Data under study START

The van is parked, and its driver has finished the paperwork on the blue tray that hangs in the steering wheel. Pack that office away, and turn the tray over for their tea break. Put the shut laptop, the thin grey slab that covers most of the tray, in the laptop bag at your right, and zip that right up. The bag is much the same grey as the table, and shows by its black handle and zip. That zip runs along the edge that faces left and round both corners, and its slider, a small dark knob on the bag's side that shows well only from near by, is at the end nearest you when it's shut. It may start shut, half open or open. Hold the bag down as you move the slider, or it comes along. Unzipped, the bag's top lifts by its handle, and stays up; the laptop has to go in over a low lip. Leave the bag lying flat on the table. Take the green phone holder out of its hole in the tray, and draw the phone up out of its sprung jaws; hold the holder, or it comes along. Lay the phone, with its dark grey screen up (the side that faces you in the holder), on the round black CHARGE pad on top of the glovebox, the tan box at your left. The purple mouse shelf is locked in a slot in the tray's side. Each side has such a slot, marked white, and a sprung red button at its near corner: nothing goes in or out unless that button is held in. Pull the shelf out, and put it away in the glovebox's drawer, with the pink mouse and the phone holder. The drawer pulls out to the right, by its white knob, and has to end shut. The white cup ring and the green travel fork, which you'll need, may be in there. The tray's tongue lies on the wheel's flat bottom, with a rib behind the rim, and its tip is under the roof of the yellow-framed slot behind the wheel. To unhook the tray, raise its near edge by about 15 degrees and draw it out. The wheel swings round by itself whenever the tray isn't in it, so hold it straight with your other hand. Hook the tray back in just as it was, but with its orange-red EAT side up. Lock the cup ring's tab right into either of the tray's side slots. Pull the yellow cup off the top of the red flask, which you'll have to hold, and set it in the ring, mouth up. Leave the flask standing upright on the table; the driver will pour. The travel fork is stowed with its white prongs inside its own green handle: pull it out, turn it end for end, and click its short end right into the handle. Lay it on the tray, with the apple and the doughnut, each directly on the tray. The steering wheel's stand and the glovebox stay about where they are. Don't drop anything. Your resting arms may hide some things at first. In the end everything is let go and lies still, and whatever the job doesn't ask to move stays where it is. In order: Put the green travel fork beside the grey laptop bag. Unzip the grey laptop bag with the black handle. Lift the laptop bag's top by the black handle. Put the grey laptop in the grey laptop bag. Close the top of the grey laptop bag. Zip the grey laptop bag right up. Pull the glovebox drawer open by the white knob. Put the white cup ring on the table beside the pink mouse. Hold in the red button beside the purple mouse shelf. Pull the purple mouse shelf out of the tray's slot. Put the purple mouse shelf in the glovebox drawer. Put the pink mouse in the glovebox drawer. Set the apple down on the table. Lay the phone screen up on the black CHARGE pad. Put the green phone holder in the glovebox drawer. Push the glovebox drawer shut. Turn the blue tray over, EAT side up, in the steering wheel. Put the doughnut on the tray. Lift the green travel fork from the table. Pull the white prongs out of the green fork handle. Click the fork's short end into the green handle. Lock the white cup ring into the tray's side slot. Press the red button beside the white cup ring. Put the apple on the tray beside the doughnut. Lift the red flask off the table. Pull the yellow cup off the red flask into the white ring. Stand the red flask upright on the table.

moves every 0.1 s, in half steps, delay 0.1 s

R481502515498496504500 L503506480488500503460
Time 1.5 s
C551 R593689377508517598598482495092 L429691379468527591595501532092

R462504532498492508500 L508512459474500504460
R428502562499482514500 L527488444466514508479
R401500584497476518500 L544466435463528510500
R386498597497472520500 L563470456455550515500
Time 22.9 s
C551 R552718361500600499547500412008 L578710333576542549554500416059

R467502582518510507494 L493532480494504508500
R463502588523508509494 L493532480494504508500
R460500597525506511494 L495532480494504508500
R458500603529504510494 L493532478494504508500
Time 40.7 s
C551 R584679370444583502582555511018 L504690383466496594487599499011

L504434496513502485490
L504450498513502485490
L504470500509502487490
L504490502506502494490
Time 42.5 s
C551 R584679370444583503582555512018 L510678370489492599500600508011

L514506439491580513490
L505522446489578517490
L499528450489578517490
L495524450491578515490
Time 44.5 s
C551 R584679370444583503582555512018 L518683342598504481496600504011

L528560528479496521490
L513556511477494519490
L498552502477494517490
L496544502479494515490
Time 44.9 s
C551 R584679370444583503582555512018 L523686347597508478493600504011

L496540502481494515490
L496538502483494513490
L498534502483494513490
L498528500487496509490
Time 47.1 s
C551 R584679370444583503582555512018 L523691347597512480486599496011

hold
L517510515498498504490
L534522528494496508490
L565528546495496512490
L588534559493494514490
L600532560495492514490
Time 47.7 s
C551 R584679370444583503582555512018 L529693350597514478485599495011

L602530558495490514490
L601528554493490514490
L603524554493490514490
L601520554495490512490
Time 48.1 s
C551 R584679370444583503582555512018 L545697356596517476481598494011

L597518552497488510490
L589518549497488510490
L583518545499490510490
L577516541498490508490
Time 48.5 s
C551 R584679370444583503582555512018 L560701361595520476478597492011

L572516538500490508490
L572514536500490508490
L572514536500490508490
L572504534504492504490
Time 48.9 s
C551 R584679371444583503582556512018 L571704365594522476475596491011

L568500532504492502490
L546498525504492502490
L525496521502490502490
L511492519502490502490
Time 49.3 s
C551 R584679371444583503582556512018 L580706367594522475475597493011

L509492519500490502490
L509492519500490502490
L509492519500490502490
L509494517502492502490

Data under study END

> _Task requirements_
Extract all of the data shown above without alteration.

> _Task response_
The van is parked, and its driver has finished the paperwork on the blue tray that hangs in the steering wheel. Pack that office away, and turn the tray over for their tea break. Put the shut laptop, the thin grey slab that covers most of the tray, in the laptop bag at your right, and zip that right up. The bag is much the same grey as the table, and shows by its black handle and zip. That zip runs along the edge that faces left and round both corners, and its slider, a small dark knob on the bag's side that shows well only from near by, is at the end nearest you when it's shut. It may start shut, half open or open. Hold the bag down as you move the slider, or it comes along. Unzipped, the bag's top lifts by its handle, and stays up; the laptop has to go in over a low lip. Leave the bag lying flat on the table. Take the green phone holder out of its hole in the tray, and draw the phone up out of its sprung jaws; hold the holder, or it comes along. Lay the phone, with its dark grey screen up (the side that faces you in the holder), on the round black CHARGE pad on top of the glovebox, the tan box at your left. The purple mouse shelf is locked in a slot in the tray's side. Each side has such a slot, marked white, and a sprung red button at its near corner: nothing goes in or out unless that button is held in. Pull the shelf out, and put it away in the glovebox's drawer, with the pink mouse and the phone holder. The drawer pulls out to the right, by its white knob, and has to end shut. The white cup ring and the green travel fork, which you'll need, may be in there. The tray's tongue lies on the wheel's flat bottom, with a rib behind the rim, and its tip is under the roof of the yellow-framed slot behind the wheel. To unhook the tray, raise its near edge by about 15 degrees and draw it out. The wheel swings round by itself whenever the tray isn't in it, so hold it straight with your other hand. Hook the tray back in just as it was, but with its orange-red EAT side up. Lock the cup ring's tab right into either of the tray's side slots. Pull the yellow cup off the top of the red flask, which you'll have to hold, and set it in the ring, mouth up. Leave the flask standing upright on the table; the driver will pour. The travel fork is stowed with its white prongs inside its own green handle: pull it out, turn it end for end, and click its short end right into the handle. Lay it on the tray, with the apple and the doughnut, each directly on the tray. The steering wheel's stand and the glovebox stay about where they are. Don't drop anything. Your resting arms may hide some things at first. In the end everything is let go and lies still, and whatever the job doesn't ask to move stays where it is. In order: Put the green travel fork beside the grey laptop bag. Unzip the grey laptop bag with the black handle. Lift the laptop bag's top by the black handle. Put the grey laptop in the grey laptop bag. Close the top of the grey laptop bag. Zip the grey laptop bag right up. Pull the glovebox drawer open by the white knob. Put the white cup ring on the table beside the pink mouse. Hold in the red button beside the purple mouse shelf. Pull the purple mouse shelf out of the tray's slot. Put the purple mouse shelf in the glovebox drawer. Put the pink mouse in the glovebox drawer. Set the apple down on the table. Lay the phone screen up on the black CHARGE pad. Put the green phone holder in the glovebox drawer. Push the glovebox drawer shut. Turn the blue tray over, EAT side up, in the steering wheel. Put the doughnut on the tray. Lift the green travel fork from the table. Pull the white prongs out of the green fork handle. Click the fork's short end into the green handle. Lock the white cup ring into the tray's side slot. Press the red button beside the white cup ring. Put the apple on the tray beside the doughnut. Lift the red flask off the table. Pull the yellow cup off the red flask into the white ring. Stand the red flask upright on the table.

moves every 0.1 s, in half steps, delay 0.1 s

R481502515498496504500 L503506480488500503460
Time 1.5 s
C551 R593689377508517598598482495092 L429691379468527591595501532092

R462504532498492508500 L508512459474500504460
R428502562499482514500 L527488444466514508479
R401500584497476518500 L544466435463528510500
R386498597497472520500 L563470456455550515500
Time 22.9 s
C551 R552718361500600499547500412008 L578710333576542549554500416059

R467502582518510507494 L493532480494504508500
R463502588523508509494 L493532480494504508500
R460500597525506511494 L495532480494504508500
R458500603529504510494 L493532478494504508500
Time 40.7 s
C551 R584679370444583502582555511018 L504690383466496594487599499011

L504434496513502485490
L504450498513502485490
L504470500509502487490
L504490502506502494490
Time 42.5 s
C551 R584679370444583503582555512018 L510678370489492599500600508011

L514506439491580513490
L505522446489578517490
L499528450489578517490
L495524450491578515490
Time 44.5 s
C551 R584679370444583503582555512018 L518683342598504481496600504011

L528560528479496521490
L513556511477494519490
L498552502477494517490
L496544502479494515490
Time 44.9 s
C551 R584679370444583503582555512018 L523686347597508478493600504011

L496540502481494515490
L496538502483494513490
L498534502483494513490
L498528500487496509490
Time 47.1 s
C551 R584679370444583503582555512018 L523691347597512480486599496011

hold
L517510515498498504490
L534522528494496508490
L565528546495496512490
L588534559493494514490
L600532560495492514490
Time 47.7 s
C551 R584679370444583503582555512018 L529693350597514478485599495011

L602530558495490514490
L601528554493490514490
L603524554493490514490
L601520554495490512490
Time 48.1 s
C551 R584679370444583503582555512018 L545697356596517476481598494011

L597518552497488510490
L589518549497488510490
L583518545499490510490
L577516541498490508490
Time 48.5 s
C551 R584679370444583503582555512018 L560701361595520476478597492011

L572516538500490508490
L572514536500490508490
L572514536500490508490
L572504534504492504490
Time 48.9 s
C551 R584679371444583503582556512018 L571704365594522476475596491011

L568500532504492502490
L546498525504492502490
L525496521502490502490
L511492519502490502490
Time 49.3 s
C551 R584679371444583503582556512018 L580706367594522475475597493011

L509492519500490502490
L509492519500490502490
L509492519500490502490
L509494517502492502490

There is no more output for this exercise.